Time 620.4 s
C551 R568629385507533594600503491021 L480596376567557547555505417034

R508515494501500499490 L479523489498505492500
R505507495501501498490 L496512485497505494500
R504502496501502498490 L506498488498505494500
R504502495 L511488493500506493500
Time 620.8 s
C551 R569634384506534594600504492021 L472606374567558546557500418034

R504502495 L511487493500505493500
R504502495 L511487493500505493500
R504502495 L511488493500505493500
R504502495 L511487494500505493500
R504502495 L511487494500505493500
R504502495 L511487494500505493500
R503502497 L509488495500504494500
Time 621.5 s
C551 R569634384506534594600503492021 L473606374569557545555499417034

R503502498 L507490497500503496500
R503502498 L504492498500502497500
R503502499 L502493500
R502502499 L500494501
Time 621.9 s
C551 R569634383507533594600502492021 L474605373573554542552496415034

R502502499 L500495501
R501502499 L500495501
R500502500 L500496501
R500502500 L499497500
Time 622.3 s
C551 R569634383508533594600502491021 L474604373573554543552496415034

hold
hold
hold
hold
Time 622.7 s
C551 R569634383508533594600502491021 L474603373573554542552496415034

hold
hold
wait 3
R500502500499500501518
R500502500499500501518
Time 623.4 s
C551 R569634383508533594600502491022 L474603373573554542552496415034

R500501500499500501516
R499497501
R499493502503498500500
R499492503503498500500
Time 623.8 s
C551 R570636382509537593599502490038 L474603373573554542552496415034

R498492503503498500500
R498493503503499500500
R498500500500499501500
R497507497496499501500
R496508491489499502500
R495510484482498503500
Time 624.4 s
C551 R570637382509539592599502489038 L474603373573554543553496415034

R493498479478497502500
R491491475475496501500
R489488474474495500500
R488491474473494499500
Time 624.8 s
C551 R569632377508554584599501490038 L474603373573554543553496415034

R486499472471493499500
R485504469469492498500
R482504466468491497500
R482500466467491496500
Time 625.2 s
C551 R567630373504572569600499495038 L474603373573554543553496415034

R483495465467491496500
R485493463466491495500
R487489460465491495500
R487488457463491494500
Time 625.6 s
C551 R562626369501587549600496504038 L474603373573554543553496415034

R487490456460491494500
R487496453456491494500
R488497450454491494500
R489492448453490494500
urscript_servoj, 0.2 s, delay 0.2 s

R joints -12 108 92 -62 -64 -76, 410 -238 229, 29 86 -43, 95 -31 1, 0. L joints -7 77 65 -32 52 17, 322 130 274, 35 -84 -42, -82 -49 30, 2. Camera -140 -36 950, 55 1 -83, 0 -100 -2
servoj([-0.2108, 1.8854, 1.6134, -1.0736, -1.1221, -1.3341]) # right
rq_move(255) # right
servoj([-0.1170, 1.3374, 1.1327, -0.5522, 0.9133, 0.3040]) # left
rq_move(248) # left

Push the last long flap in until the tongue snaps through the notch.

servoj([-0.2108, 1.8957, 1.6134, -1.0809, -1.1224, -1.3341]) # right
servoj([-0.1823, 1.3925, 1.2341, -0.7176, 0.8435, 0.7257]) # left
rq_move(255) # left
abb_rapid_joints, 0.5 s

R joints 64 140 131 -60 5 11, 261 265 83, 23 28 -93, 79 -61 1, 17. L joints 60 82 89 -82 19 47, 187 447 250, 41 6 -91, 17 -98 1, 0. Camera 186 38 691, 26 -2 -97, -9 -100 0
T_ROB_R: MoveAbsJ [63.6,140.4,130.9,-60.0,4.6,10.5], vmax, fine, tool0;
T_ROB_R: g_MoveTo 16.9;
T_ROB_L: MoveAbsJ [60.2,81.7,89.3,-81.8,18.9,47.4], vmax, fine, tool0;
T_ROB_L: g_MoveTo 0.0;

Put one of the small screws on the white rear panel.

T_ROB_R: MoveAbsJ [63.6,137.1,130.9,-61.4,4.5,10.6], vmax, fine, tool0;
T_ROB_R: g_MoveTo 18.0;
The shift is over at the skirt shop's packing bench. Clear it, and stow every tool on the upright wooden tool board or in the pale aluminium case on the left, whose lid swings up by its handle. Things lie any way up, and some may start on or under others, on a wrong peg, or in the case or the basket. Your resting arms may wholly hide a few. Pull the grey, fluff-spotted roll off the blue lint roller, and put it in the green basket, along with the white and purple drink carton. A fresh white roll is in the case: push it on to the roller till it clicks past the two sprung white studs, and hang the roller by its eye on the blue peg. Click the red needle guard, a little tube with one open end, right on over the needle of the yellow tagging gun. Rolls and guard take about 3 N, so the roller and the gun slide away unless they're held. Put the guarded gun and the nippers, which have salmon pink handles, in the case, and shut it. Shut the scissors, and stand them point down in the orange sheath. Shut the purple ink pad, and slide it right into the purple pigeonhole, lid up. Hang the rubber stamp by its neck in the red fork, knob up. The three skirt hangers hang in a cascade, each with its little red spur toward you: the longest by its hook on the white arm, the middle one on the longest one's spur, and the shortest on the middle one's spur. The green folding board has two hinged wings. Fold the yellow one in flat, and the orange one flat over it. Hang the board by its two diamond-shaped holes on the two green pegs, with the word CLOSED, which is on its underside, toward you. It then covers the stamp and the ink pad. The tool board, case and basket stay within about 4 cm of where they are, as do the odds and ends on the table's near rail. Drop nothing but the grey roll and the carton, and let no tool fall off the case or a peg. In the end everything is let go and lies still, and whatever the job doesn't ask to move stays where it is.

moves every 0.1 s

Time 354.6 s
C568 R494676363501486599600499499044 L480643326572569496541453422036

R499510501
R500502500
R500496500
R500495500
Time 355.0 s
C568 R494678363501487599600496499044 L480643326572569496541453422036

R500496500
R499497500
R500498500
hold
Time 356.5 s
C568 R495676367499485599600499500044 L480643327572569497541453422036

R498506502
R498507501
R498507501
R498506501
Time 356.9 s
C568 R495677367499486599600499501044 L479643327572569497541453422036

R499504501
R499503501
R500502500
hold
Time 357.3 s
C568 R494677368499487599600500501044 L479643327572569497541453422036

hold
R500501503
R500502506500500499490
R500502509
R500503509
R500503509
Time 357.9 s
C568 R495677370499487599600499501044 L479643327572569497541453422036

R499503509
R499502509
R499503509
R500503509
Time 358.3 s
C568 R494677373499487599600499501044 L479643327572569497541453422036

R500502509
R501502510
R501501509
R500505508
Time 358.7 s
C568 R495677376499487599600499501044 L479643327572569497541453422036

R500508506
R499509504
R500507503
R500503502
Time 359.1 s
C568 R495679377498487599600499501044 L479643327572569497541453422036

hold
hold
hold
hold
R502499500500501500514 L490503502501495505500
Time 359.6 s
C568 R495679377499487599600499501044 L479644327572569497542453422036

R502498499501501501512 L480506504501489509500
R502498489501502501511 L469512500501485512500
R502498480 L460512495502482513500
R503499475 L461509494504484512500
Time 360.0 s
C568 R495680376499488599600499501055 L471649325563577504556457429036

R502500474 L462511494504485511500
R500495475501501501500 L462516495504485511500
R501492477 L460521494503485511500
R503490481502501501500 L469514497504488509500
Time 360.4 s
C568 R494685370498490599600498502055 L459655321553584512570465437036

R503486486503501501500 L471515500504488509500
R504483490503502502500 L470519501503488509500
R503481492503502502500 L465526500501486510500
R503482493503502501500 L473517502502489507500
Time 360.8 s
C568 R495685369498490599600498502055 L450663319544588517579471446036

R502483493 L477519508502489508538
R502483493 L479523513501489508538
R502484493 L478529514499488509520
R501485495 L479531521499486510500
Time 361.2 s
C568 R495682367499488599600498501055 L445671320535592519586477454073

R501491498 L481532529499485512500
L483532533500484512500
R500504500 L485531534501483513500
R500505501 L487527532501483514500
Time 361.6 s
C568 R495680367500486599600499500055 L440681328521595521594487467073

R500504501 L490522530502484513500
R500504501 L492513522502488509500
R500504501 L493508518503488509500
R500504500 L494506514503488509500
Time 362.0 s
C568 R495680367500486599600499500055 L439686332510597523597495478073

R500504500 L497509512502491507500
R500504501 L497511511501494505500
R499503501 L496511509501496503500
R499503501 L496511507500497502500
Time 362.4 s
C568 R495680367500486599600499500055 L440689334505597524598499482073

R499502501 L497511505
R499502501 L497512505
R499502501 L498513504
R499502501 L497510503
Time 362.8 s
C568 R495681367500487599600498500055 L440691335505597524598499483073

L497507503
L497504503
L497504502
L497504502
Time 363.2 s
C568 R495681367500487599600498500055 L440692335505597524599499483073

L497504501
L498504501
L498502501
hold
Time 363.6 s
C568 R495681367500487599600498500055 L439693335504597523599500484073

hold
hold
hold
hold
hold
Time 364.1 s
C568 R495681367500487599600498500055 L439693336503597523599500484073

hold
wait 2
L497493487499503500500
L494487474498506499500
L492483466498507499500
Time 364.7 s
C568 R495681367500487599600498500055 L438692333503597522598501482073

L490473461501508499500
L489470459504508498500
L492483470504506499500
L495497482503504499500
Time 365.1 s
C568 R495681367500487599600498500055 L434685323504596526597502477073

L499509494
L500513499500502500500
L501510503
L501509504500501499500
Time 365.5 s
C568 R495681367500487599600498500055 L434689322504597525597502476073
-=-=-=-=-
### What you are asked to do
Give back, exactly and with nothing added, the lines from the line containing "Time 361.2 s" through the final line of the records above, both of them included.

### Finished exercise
Time 361.2 s
C568 R495682367499488599600498501055 L445671320535592519586477454073

R501491498 L481532529499485512500
L483532533500484512500
R500504500 L485531534501483513500
R500505501 L487527532501483514500
Time 361.6 s
C568 R495680367500486599600499500055 L440681328521595521594487467073

R500504501 L490522530502484513500
R500504501 L492513522502488509500
R500504501 L493508518503488509500
R500504500 L494506514503488509500
Time 362.0 s
C568 R495680367500486599600499500055 L439686332510597523597495478073

R500504500 L497509512502491507500
R500504501 L497511511501494505500
R499503501 L496511509501496503500
R499503501 L496511507500497502500
Time 362.4 s
C568 R495680367500486599600499500055 L440689334505597524598499482073

R499502501 L497511505
R499502501 L497512505
R499502501 L498513504
R499502501 L497510503
Time 362.8 s
C568 R495681367500487599600498500055 L440691335505597524598499483073

L497507503
L497504503
L497504502
L497504502
Time 363.2 s
C568 R495681367500487599600498500055 L440692335505597524599499483073

L497504501
L498504501
L498502501
hold
Time 363.6 s
C568 R495681367500487599600498500055 L439693335504597523599500484073

hold
hold
hold
hold
hold
Time 364.1 s
C568 R495681367500487599600498500055 L439693336503597523599500484073

hold
wait 2
L497493487499503500500
L494487474498506499500
L492483466498507499500
Time 364.7 s
C568 R495681367500487599600498500055 L438692333503597522598501482073

L490473461501508499500
L489470459504508498500
L492483470504506499500
L495497482503504499500
Time 365.1 s
C568 R495681367500487599600498500055 L434685323504596526597502477073

L499509494
L500513499500502500500
L501510503
L501509504500501499500
Time 365.5 s
C568 R495681367500487599600498500055 L434689322504597525597502476073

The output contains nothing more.